Grey area, does SEMANTICS include the concept VEGETARIAN??
- The giraffe ate one hundred pounds of grass today.
Pragmatics, how much DOES a giraffe eat in a day?
Lexical Meaning
- Each one of us knows thousands of words. Some of these words have very
complicated meanings. We feel that these words can be defined in terms of
"simpler" words.
- An "assassin" is "someone who kills someone who is prominent"
- We can take this idea further and develop a conception of SEMANTIC
FEATURES which encode the CORE PROPERTIES of words. Since the semantic
features cover only core properties, they will NOT capture every nuance
of meaning.
- For example FEMALE and HUMAN are characteristics shared by words such
as "woman", "mother", and "widow".
- FEMALE and NONHUMAN characterize "lioness", "ewe" and "mare".
- The border between including a concept in the definition and not doing
so can be very fuzzy.
- "bachelor = UNMARRIED (ADULT) (HUMAN) MALE
- "The most eligible bachelor I know is that ____"
- two-year old
- priest
- divorced man
- widower
- The quality of NEVER-MARRIED and MARRY-ABLE might be part of the meaning as well.

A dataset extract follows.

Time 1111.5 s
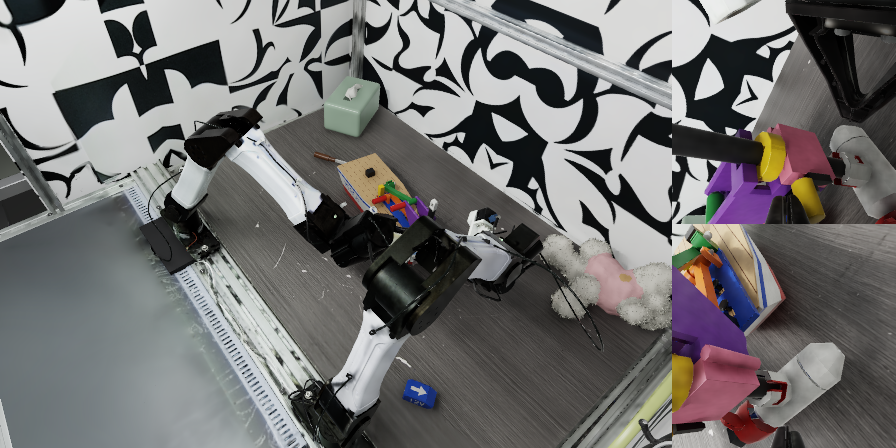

- Verbs have semantic features too, giving classes of verbs such as:
- motion -- "walk", "arrive", "leave"
- sensation -- "taste", "feel", "see"
- propositional attitude -- "believe", "know"
- There is abundant psychological evidence for semantic features:
- Slips of the tongue:
"bridge of the neck (nose)" (body parts)
"he came too early (late)" (time)
"the lady with the VW (dachshund)" (SMALL and GERMAN)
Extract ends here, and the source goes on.